Saya tersenyum ramah setelah mengambil secangkir kopi dari teman saya-- Rendy. Dia juga pemilik cafe di seberang sana. Hari ini, mungkin saya tidak sendiri untuk menanti, kekasi saya--- Maya.
"Masih mau menunggu nya?" Tanya Rendy dan saya hanya mengangguk. "Iya, gak masalah kalau lama. Gua tetap di tempat yang sama."
Rendy hanya mengangguk. Kemudian saya dan Rendy sama-sama terdiam, sesekali suara klakson mobil dan motor akan bersahutan menemani malam yang sunyi ini. Sementara bunga tulip putih kesukaan Maya akan melayu sebab terlalu lama terkena angin dan tak kunjung sampai pada sang pemilik.
Kopi yang di beri Rendy masih tersisa sedikit, rasanya tetap sama namun suhu nya sudah berbeda-- kopi itu sudah dingin. Rendy cukup baik pada saya, jikalau ada waktu dia akan menemani saya, entah dalam bicara atau sunyi.
"Udah jam 10 nih. Makasih udah mau nemanin gua.

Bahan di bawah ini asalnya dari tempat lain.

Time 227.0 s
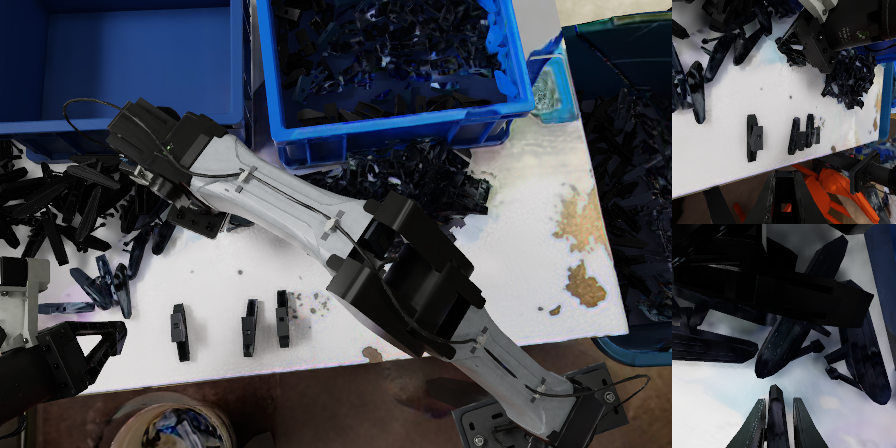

Mungkin besok lagi." Kata saya, lalu berdiri untuk membuang cangkir kopi serta bunga teruntuk Maya ke dalam tong sampah. Bunga itu sudah layu, tidak lagi layak untuk kekasih saya.
Rendy pun mengangguk, "gak masalah Mik. Bagaimana pun juga kita harus tetap berusaha bertahan hidup. Gakpapa, bagaimana pun itu caranya." Rendy tersenyum ramah, yang mana saya malah merasa di tohok atas kalimat nya. Seolah kalimat Rendy barusan adalah belati yang berhasil menusuk-nusuk relung hati saya.

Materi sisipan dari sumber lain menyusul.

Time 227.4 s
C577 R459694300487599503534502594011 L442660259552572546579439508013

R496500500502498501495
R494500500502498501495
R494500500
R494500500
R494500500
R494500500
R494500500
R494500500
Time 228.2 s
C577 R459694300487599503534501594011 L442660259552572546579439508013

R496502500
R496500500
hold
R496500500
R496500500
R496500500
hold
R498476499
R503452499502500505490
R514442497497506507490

Lalu saya pun memaksakan senyum saya semampunya. "Iya, ini perihal waktu. Dan beginilah cara gua bertahan. Gua cuman sedang berusaha." Sahut saya, yang mana malah membuat Rendy tersenyum kikuk dan saya tertawa dalam sendu.
***
Memasuki tahun ke tiga atas penantian saya terhadap Maya, tidak ada yang berubah sama sekali. Semua tetap sama.
Saya pernah dengar, dulu Bapak saya bilang begini, "dunia tidak berporos hanya pada diri mu. Dunia tidak pernah peduli, mau kamu terluka seberapa parah atau seberapa mengenaskan nya diri kamu. Dunia akan terus berputar. Masih ada hari esok. Langit masih tinggi, burung-burung pun tetap berkicau. Jadi seumpama kamu terluka dan perlu waktu buat istirahat ya silahkan. Tidak akan masalah seberapa lama itu selagi kamu tidak merugikan orang lain. Yang penting, sembuh dulu. Biarkan dunia kamu berjalan sebagaimana mestinya." Dan saya hanya melakukan apa yang Bapak katakan pada hidup saya. Saya menjalankan hidup saya sebagaimana mestinya. Saya tidak menyerah, saya hanya tengah istirahat dan berusaha sembuh dari luka-luka saya, persis seperti yang Bapak bilang dulu.
Namun nyatanya, yang saya lakukan adalah menunggu sampai bekas luka itu hilang. Padahal luka itu sembuh sejak lama, namun bekas nya akan tetap ada.
Saya tersenyum getir menatap lurus pada padatnya jalanan. Sementara tangan saya mulai gemetar sebab beberapa menit yang lalu hujan mengguyur kota ini begitu lebat dan sekarang malah menyisakan hawa dingin luar biasa.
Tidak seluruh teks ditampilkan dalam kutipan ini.